La Esposa de Hasán Agá

[Hassanagica]. Famoso canto popular croata, que dio a conocer a Europa occidental la be­lleza de la poesía popular servo-croata. La primera traducción que se hizo de la obra fue italiana, debida al periodista y natura­lista paduano, Alberto Fortis (1741-1803), que, en 1774, la publicó en su Viaje a Dalmacia, con el título Canción doliente de la noble esposa de Hasan Agá, insertando el texto junto a la traducción.
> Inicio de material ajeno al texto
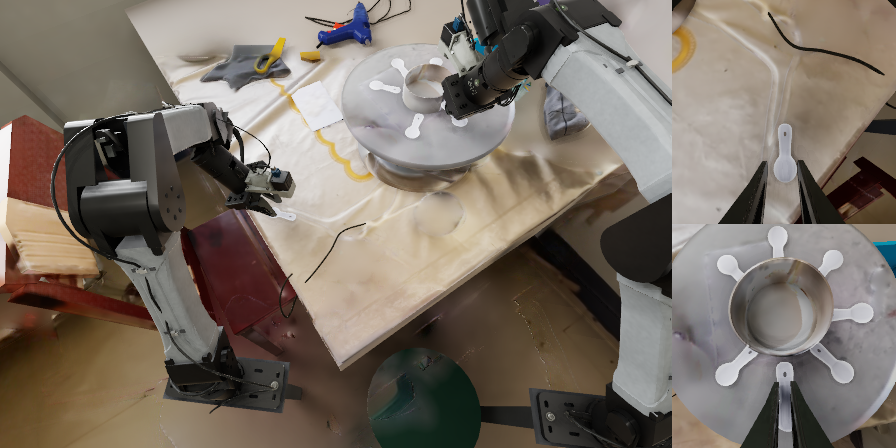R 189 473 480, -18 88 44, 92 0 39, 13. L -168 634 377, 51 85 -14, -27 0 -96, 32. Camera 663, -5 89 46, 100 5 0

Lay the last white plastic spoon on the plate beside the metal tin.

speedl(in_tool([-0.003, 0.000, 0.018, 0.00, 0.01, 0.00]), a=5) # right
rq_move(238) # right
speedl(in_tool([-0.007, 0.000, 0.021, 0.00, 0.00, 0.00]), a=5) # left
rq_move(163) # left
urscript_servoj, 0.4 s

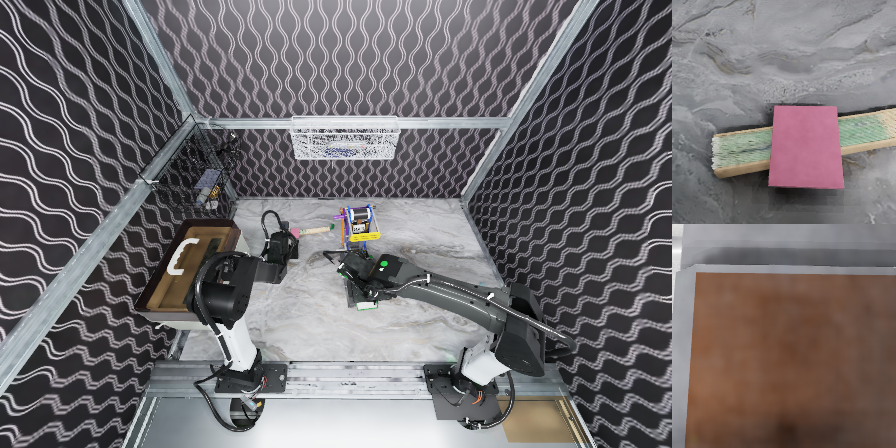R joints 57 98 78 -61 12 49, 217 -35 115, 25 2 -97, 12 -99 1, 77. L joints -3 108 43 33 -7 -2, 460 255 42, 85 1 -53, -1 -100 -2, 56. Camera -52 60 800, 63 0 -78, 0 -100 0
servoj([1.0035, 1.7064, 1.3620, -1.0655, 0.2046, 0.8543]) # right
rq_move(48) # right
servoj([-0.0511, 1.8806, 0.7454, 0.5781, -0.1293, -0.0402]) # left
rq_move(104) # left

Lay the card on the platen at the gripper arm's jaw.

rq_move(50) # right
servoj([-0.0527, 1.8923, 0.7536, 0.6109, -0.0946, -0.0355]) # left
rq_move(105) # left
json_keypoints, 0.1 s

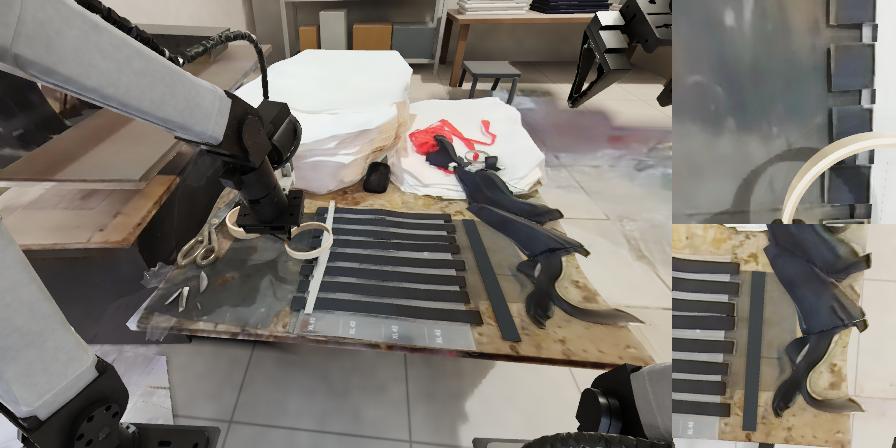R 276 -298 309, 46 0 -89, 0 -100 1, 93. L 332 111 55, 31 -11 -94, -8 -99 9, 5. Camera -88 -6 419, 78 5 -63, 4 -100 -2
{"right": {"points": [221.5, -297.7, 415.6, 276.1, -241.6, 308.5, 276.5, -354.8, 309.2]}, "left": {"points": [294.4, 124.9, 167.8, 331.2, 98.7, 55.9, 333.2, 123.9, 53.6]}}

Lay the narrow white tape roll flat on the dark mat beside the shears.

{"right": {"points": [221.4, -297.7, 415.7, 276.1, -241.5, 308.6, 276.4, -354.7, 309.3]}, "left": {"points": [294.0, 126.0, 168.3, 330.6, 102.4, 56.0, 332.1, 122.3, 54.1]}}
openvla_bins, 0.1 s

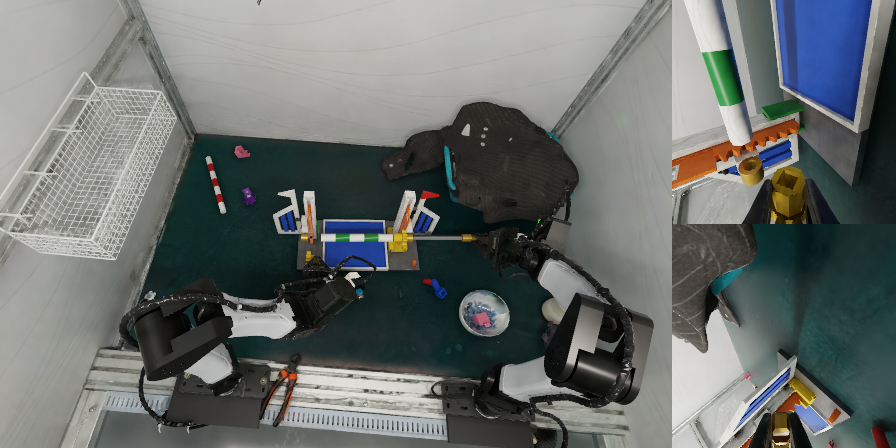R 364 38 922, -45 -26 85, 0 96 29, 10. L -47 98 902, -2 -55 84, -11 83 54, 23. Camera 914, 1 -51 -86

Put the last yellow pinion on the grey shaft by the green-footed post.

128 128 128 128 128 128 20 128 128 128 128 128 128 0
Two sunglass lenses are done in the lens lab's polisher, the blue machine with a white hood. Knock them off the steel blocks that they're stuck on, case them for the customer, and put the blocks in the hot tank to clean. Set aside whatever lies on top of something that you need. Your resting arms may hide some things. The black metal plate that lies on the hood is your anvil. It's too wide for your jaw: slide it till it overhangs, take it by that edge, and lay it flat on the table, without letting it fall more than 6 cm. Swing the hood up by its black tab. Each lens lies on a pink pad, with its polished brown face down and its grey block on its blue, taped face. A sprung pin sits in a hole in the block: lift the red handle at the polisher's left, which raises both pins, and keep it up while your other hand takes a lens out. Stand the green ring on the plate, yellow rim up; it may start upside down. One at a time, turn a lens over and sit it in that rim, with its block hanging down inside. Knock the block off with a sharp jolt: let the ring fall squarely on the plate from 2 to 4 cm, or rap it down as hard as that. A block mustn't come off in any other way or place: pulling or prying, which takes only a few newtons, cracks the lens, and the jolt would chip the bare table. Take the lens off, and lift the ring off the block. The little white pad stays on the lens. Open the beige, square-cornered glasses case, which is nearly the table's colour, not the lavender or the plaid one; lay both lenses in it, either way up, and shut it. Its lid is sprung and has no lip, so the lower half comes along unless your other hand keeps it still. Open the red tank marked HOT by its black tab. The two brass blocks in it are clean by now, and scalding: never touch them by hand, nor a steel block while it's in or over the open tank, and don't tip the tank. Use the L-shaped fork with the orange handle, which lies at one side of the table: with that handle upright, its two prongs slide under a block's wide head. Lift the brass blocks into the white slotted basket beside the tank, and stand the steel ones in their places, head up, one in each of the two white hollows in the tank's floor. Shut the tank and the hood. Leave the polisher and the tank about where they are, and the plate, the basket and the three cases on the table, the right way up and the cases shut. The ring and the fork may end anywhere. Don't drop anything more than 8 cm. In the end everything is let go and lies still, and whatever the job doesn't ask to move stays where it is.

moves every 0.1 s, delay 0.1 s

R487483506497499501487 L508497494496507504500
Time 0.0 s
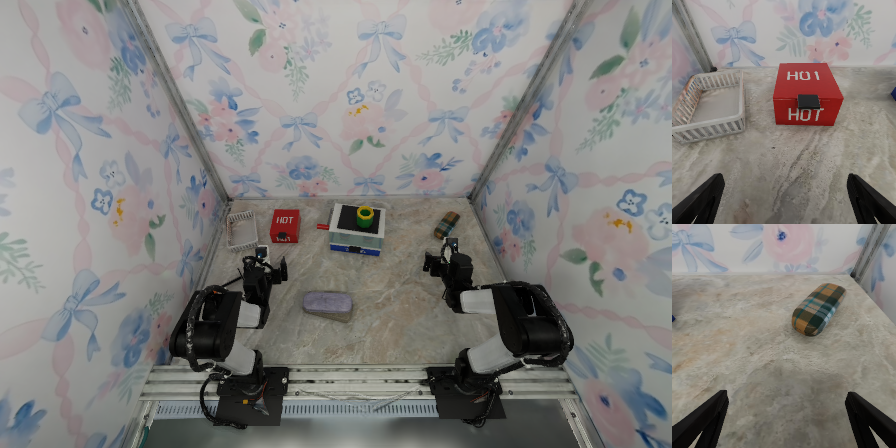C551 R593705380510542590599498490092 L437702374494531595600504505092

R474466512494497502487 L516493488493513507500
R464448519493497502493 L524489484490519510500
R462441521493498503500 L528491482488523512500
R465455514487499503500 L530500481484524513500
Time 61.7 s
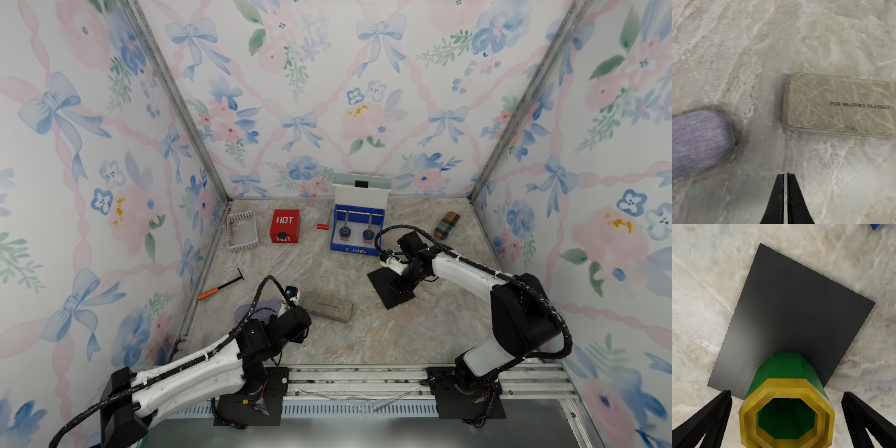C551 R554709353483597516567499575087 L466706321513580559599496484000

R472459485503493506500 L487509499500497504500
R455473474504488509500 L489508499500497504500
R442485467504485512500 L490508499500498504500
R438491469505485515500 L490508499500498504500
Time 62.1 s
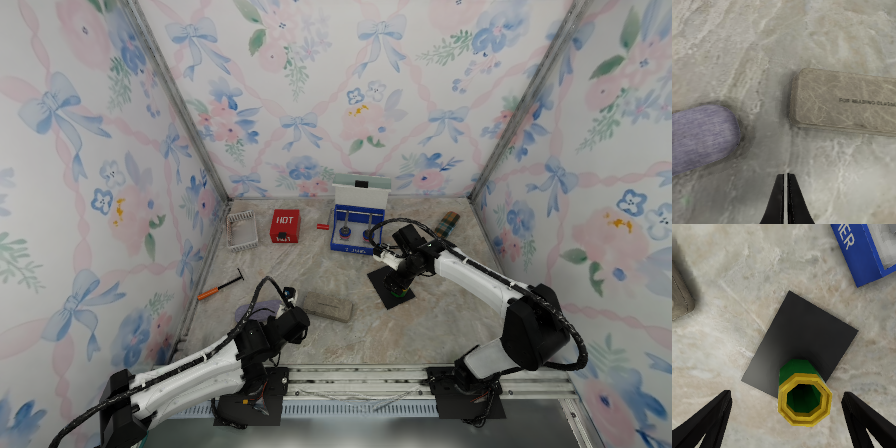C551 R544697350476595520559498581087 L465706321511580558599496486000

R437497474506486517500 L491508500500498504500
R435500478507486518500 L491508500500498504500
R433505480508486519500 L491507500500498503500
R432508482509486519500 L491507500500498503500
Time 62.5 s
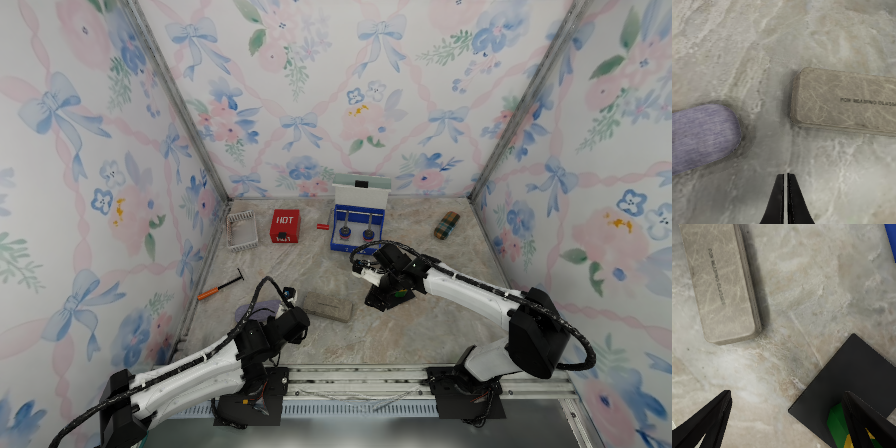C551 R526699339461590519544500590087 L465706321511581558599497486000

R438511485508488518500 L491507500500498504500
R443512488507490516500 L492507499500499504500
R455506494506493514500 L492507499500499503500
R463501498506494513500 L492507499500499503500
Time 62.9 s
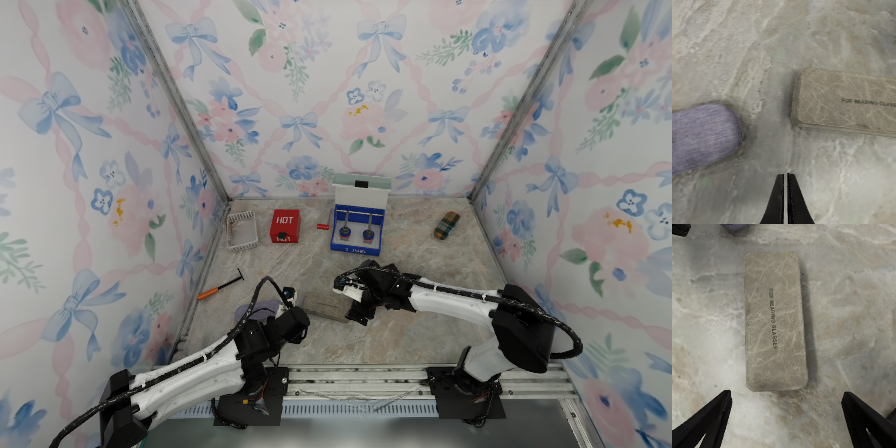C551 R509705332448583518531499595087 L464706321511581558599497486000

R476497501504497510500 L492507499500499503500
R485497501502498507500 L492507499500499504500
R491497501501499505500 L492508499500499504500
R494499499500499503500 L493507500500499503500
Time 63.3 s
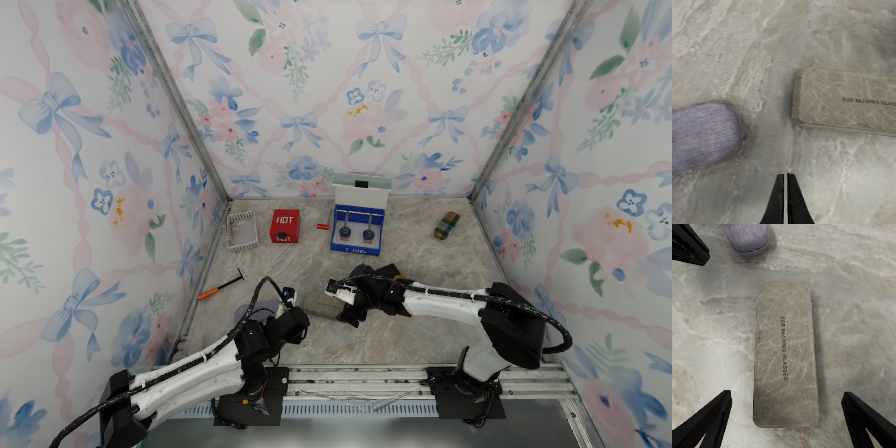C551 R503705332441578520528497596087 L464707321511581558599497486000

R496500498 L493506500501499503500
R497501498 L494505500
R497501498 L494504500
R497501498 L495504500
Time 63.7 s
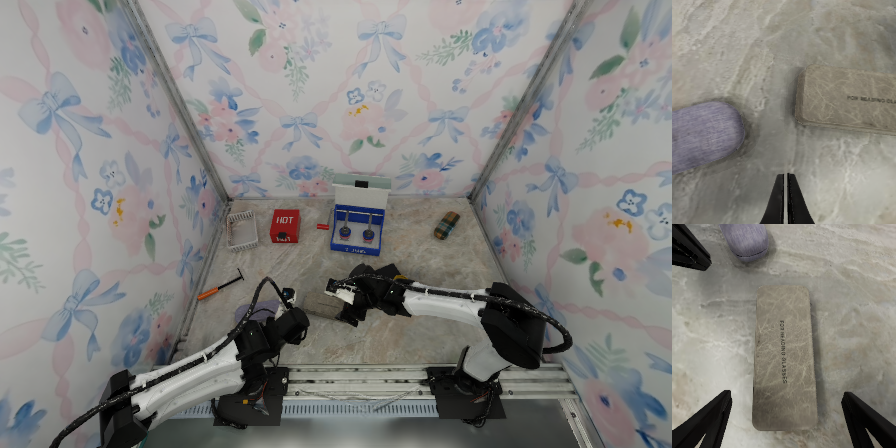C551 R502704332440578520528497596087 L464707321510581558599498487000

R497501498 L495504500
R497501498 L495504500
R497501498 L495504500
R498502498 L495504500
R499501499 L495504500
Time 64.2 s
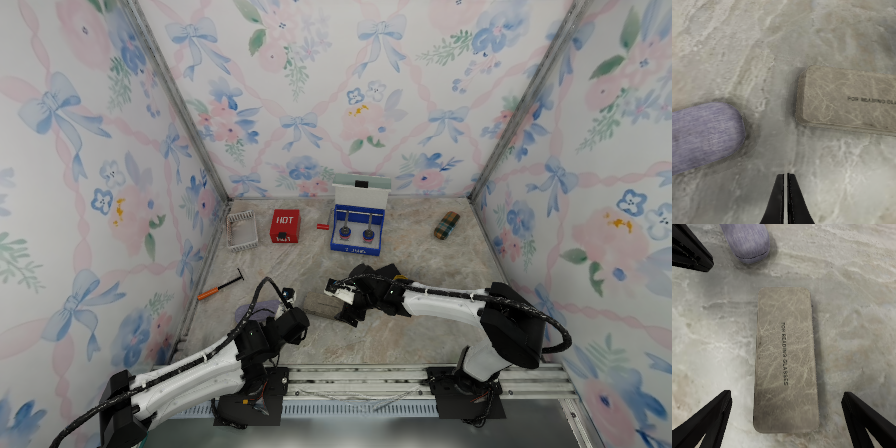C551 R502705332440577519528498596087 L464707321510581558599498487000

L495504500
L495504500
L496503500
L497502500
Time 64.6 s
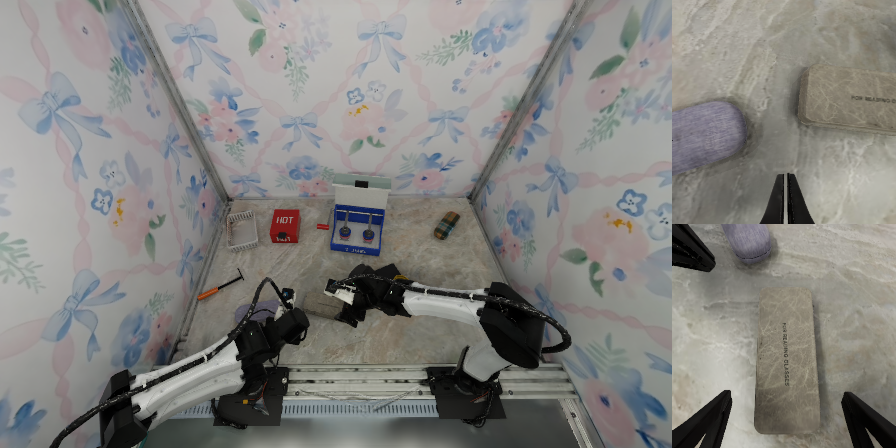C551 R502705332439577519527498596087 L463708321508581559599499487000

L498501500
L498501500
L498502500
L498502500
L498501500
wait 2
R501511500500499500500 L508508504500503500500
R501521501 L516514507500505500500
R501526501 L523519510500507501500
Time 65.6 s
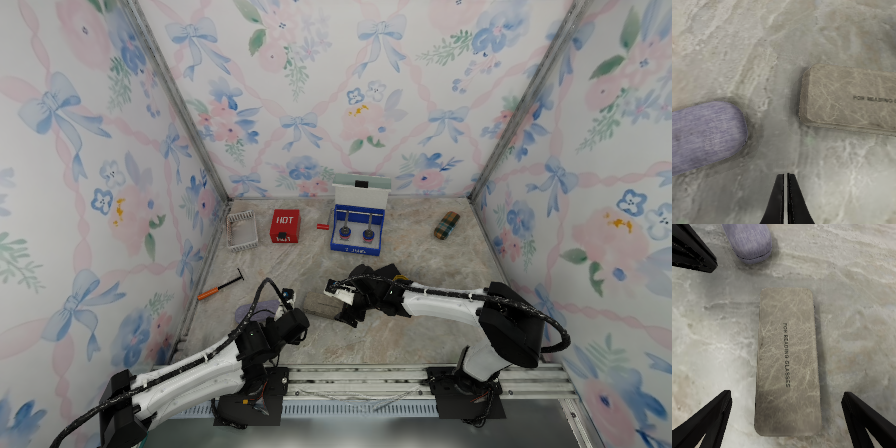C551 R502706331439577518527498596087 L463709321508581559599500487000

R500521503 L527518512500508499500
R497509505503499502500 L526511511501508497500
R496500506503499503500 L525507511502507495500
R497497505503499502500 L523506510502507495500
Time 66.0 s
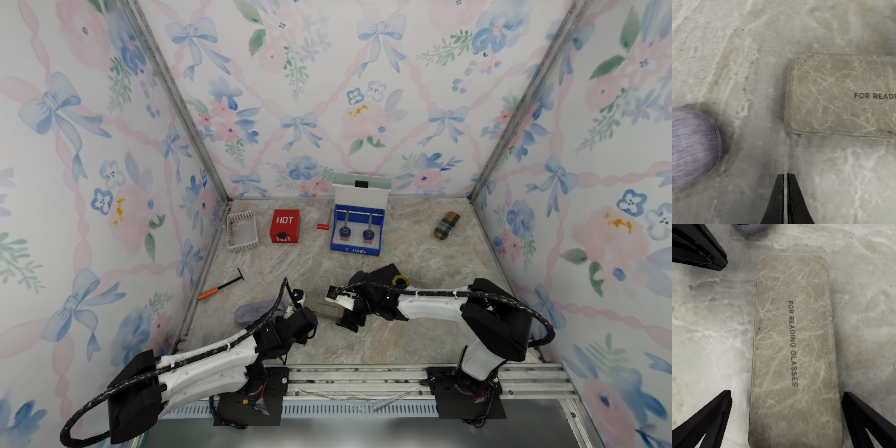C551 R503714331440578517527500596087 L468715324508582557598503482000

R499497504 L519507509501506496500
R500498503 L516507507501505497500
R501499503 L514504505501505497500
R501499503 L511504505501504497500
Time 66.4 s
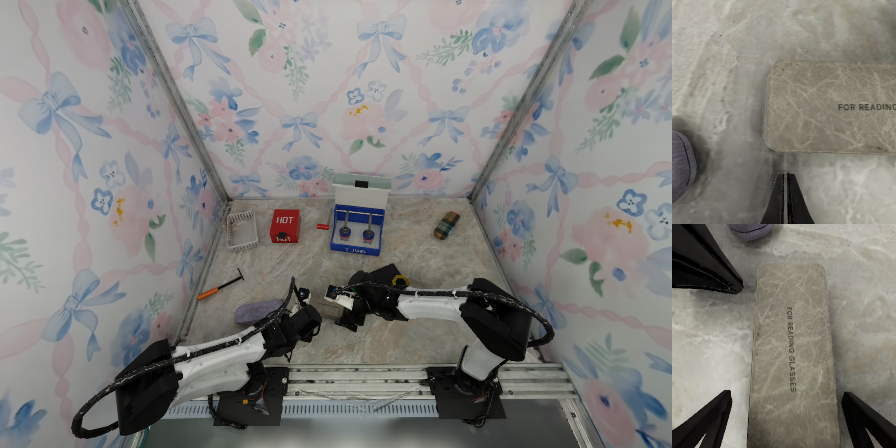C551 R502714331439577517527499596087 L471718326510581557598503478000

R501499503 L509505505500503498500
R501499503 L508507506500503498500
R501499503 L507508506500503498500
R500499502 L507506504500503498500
Goethe la tra­dujo al alemán, Herder la publicó en los Cantos Populares (v.) y esto contribuyó al excepcional éxito del canto, debido so­bre todo al típico interés de la época ro­mántica por la poesía popular. Hasán Agá está gravemente herido. Le visitan su ma­dre y su hermana; pero su mujer se siente cohibida por una especie de pudor. Enoja­do, Hasán le ordena que abandone su casa y vuelva junto a su madre. La mujer escu­cha la orden, desesperada, y al poco rato oye el ruido de cascos de un caballo. Creyendo que se trata de su marido, corre para precipitarse desde lo alto de una torre. Pero sus hijos, que han reconocido en el jinete a su tío, la detienen. El hermano calla y enseña la carta de repudio, en que está escrito que la mujer debe tomar su dote e irse a casa de su madre. Se separa con dolor de sus hijos y tienen que arrancarla a la fuerza de los brazos del menor.

Re­gresa a su casa, y al cabo de siete días em­piezan a llegar los primeros pretendientes. Ella, pensando en sus hijos, no quiere ver a nadie. Pero el duque, su hermano, la promete al cadí. Se fija la fecha de la boda y parten los enviados del cadí con la esposa. Cuando pasan delante de la casa de Hasán Agá, los hijos salen y ruegan a su madre que se detenga. Ella les entrega unos regalos: a los hijos cuchillos de oro y a las hijas vestidos largos hasta el suelo y también al pequeño le regala un traje. Hasán mira la escena y llama a sus hijos diciendo: «Venid aquí, pequeños huérfanos, que vuestra madre tiene el corazón de pie­dra». Al oír estas palabras, la mujer de Hasán Agá palidece y cae muerta. La le­yenda, tal como nos llega en el canto, no queda muy clara; y tampoco se desarrolla de una manera lógica. Pero, a pesar de cierta oscuridad, el relieve de los perso­najes y el poder evocativo de algunas es­cenas hacen de este canto, uno de los más bellos de la poesía popular europea.